Once you’ve fully assessed the medical device for security vulnerabilities in a test mode, increase the speed at which you are interacting with the device to test resiliency. Will this device behave casually during abnormal situations? Once you’ve put the device through its paces, it would be good to provide a scorecard to the team that owns and operates the device that they can share with the rest of their team. This will give them an appreciation for the amount of effort that went into testing, how the medical device performed, and what they can expect in the future. In many situations, we will operate in a world of uncertainty, and people understand that, but they want to be assured we are doing what we can to be thoughtful and careful about things they find important.

All of that methodical documentation will be useful for us as well. Recall that one of our principal goals with medical devices is to avoid negative patient outcomes. The data we gather during this evaluation phase should be used to:

  • Modify our default scan templates to avoid any failure conditions, in the event that someone accidentally places the device on the main network accidentally
  • Build a fingerprint to identify assets misplaced on the main network
  • Implement compensating controls to protect patients from rogue scanners

Should you be in the familiar situation of not having a test bed to work with, you basically have to do the same thing as if you did, but in a much more limiting space and with the increased pressure of not causing damage to a medical device that everyone is depending on daily. Moreover, you need to be sure that your testing isn’t occurring when a person is plugged into the device. Remember when you were talking with the system owner about the system and its schedule for maintenance? Well, now is when you will circle back with them and determine whether you can perform some testing with their assistance during some scheduled maintenance window. This can be tedious depending on schedules and the type of device.
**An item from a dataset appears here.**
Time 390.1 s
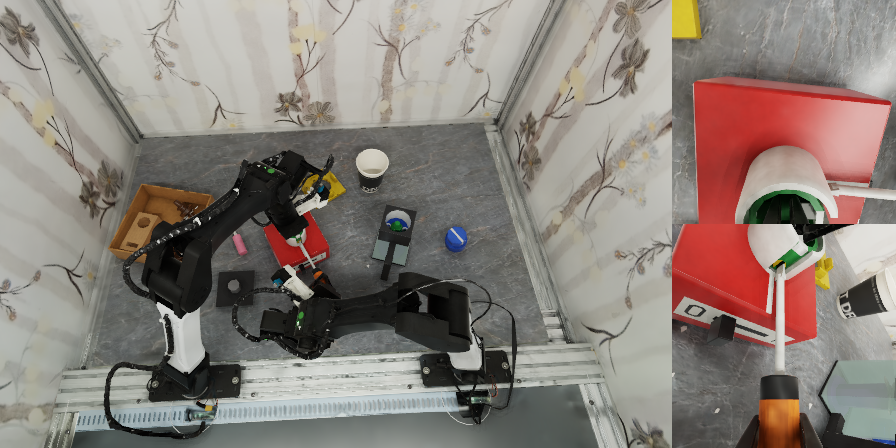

It is worth mentioning that during all phases of the security assessment, it will be very important to document all results methodically. It will also be very important to have someone who knows the system well enough to identify whether any strange behavior has occurred with the system during or after a scan, and someone who could fix any technical problems with the system should they occur.

At times, you may just never be in a position to scan a medical device for whatever reason, such as technical issues, fear or concern about the devices, or simply a stubborn business partner. If that's the case, and it happens, you will need to have the risks documented (both of scanning and not scanning) and have the organization accept the risk or determine whether you can ACL off the entire system to prevent outside systems from interfering with the devices.

Taking lessons learned to governance levels

Now that you went ahead and created a whole process around evaluating medical devices for security vulnerabilities, you might as well add it to your policy so you can continue to work this into future devices and scenarios. At this point, you may or may not have a vulnerability management policy. When looking at a policy, it would be important to have a section dedicated to medical equipment. A section with specific attention to medical devices will help with all future conversations around the topic. Specific items to think about would be:

  • Requirements during procurement
  • General operations of scanning
  • What to do in the event of issue
  • Causes for exclusions or exceptions and how to protect if we can’t scan

Medical device scanning can be a large and daunting task. We have a responsibility to ensure that our networks are secure along with the devices that reside on them. This must be balanced with the organization’s patient care goals. Gone are the days of security existing only at the perimeter. With a cautious and methodical process, we can both remove fear and uncertainty and intelligently add medical devices to our vulnerability management process without increasing risk to the organization.